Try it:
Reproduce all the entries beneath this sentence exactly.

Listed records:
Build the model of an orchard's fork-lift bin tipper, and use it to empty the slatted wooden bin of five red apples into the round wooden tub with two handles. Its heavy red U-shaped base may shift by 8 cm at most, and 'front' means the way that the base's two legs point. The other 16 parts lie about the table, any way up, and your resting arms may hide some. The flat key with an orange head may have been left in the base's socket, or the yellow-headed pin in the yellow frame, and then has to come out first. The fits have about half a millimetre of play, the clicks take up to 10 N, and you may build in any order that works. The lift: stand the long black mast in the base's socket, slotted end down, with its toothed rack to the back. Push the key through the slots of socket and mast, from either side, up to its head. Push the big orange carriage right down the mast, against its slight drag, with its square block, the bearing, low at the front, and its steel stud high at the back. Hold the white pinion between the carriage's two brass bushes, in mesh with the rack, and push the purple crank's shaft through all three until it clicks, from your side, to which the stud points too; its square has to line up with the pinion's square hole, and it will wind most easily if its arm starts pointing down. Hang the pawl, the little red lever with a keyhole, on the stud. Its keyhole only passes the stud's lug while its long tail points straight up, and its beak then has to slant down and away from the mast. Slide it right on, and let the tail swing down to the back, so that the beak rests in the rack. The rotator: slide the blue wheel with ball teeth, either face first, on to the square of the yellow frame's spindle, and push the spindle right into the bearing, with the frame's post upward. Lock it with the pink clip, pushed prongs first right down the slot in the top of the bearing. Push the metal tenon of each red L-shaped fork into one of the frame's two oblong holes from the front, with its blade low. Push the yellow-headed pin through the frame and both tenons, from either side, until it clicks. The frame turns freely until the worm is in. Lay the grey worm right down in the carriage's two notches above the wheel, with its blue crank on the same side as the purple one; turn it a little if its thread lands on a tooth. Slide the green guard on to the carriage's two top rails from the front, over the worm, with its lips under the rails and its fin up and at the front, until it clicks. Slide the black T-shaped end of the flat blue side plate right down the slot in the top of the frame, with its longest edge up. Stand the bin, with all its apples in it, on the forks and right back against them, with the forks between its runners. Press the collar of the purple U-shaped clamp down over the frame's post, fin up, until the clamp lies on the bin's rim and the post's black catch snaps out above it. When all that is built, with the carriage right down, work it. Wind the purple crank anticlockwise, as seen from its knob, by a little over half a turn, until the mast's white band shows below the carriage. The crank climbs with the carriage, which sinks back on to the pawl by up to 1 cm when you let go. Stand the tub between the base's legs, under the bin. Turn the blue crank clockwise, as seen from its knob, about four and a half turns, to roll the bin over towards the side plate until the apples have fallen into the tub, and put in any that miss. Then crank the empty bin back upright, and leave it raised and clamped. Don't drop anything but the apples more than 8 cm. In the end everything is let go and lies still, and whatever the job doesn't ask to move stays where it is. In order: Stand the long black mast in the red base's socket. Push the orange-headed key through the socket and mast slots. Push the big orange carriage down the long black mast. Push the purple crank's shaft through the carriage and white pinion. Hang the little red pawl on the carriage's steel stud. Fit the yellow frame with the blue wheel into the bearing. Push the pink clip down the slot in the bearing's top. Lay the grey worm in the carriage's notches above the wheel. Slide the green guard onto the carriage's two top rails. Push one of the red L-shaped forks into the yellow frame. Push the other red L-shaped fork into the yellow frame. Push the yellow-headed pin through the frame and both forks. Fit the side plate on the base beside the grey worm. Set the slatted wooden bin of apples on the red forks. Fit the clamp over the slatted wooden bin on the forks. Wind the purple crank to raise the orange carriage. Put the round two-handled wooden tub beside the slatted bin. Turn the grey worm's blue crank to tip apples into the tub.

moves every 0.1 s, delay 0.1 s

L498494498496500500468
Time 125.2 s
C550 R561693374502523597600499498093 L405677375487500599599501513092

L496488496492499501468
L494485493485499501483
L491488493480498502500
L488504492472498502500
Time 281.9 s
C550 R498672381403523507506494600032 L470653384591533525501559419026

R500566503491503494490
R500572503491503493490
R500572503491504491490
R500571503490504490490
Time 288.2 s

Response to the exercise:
Build the model of an orchard's fork-lift bin tipper, and use it to empty the slatted wooden bin of five red apples into the round wooden tub with two handles. Its heavy red U-shaped base may shift by 8 cm at most, and 'front' means the way that the base's two legs point. The other 16 parts lie about the table, any way up, and your resting arms may hide some. The flat key with an orange head may have been left in the base's socket, or the yellow-headed pin in the yellow frame, and then has to come out first. The fits have about half a millimetre of play, the clicks take up to 10 N, and you may build in any order that works. The lift: stand the long black mast in the base's socket, slotted end down, with its toothed rack to the back. Push the key through the slots of socket and mast, from either side, up to its head. Push the big orange carriage right down the mast, against its slight drag, with its square block, the bearing, low at the front, and its steel stud high at the back. Hold the white pinion between the carriage's two brass bushes, in mesh with the rack, and push the purple crank's shaft through all three until it clicks, from your side, to which the stud points too; its square has to line up with the pinion's square hole, and it will wind most easily if its arm starts pointing down. Hang the pawl, the little red lever with a keyhole, on the stud. Its keyhole only passes the stud's lug while its long tail points straight up, and its beak then has to slant down and away from the mast. Slide it right on, and let the tail swing down to the back, so that the beak rests in the rack. The rotator: slide the blue wheel with ball teeth, either face first, on to the square of the yellow frame's spindle, and push the spindle right into the bearing, with the frame's post upward. Lock it with the pink clip, pushed prongs first right down the slot in the top of the bearing. Push the metal tenon of each red L-shaped fork into one of the frame's two oblong holes from the front, with its blade low. Push the yellow-headed pin through the frame and both tenons, from either side, until it clicks. The frame turns freely until the worm is in. Lay the grey worm right down in the carriage's two notches above the wheel, with its blue crank on the same side as the purple one; turn it a little if its thread lands on a tooth. Slide the green guard on to the carriage's two top rails from the front, over the worm, with its lips under the rails and its fin up and at the front, until it clicks. Slide the black T-shaped end of the flat blue side plate right down the slot in the top of the frame, with its longest edge up. Stand the bin, with all its apples in it, on the forks and right back against them, with the forks between its runners. Press the collar of the purple U-shaped clamp down over the frame's post, fin up, until the clamp lies on the bin's rim and the post's black catch snaps out above it. When all that is built, with the carriage right down, work it. Wind the purple crank anticlockwise, as seen from its knob, by a little over half a turn, until the mast's white band shows below the carriage. The crank climbs with the carriage, which sinks back on to the pawl by up to 1 cm when you let go. Stand the tub between the base's legs, under the bin. Turn the blue crank clockwise, as seen from its knob, about four and a half turns, to roll the bin over towards the side plate until the apples have fallen into the tub, and put in any that miss. Then crank the empty bin back upright, and leave it raised and clamped. Don't drop anything but the apples more than 8 cm. In the end everything is let go and lies still, and whatever the job doesn't ask to move stays where it is. In order: Stand the long black mast in the red base's socket. Push the orange-headed key through the socket and mast slots. Push the big orange carriage down the long black mast. Push the purple crank's shaft through the carriage and white pinion. Hang the little red pawl on the carriage's steel stud. Fit the yellow frame with the blue wheel into the bearing. Push the pink clip down the slot in the bearing's top. Lay the grey worm in the carriage's notches above the wheel. Slide the green guard onto the carriage's two top rails. Push one of the red L-shaped forks into the yellow frame. Push the other red L-shaped fork into the yellow frame. Push the yellow-headed pin through the frame and both forks. Fit the side plate on the base beside the grey worm. Set the slatted wooden bin of apples on the red forks. Fit the clamp over the slatted wooden bin on the forks. Wind the purple crank to raise the orange carriage. Put the round two-handled wooden tub beside the slatted bin. Turn the grey worm's blue crank to tip apples into the tub.

moves every 0.1 s, delay 0.1 s

L498494498496500500468
Time 125.2 s
C550 R561693374502523597600499498093 L405677375487500599599501513092

L496488496492499501468
L494485493485499501483
L491488493480498502500
L488504492472498502500
Time 281.9 s
C550 R498672381403523507506494600032 L470653384591533525501559419026

R500566503491503494490
R500572503491503493490
R500572503491504491490
R500571503490504490490
Time 288.2 s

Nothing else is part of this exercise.